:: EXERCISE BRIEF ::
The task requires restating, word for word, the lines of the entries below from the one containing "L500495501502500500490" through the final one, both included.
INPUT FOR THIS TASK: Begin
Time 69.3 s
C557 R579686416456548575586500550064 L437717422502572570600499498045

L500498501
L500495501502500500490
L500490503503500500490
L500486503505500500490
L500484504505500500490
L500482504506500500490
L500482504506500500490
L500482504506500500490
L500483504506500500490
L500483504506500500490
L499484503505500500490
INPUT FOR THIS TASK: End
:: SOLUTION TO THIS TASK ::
L500495501502500500490
L500490503503500500490
L500486503505500500490
L500484504505500500490
L500482504506500500490
L500482504506500500490
L500482504506500500490
L500483504506500500490
L500483504506500500490
L499484503505500500490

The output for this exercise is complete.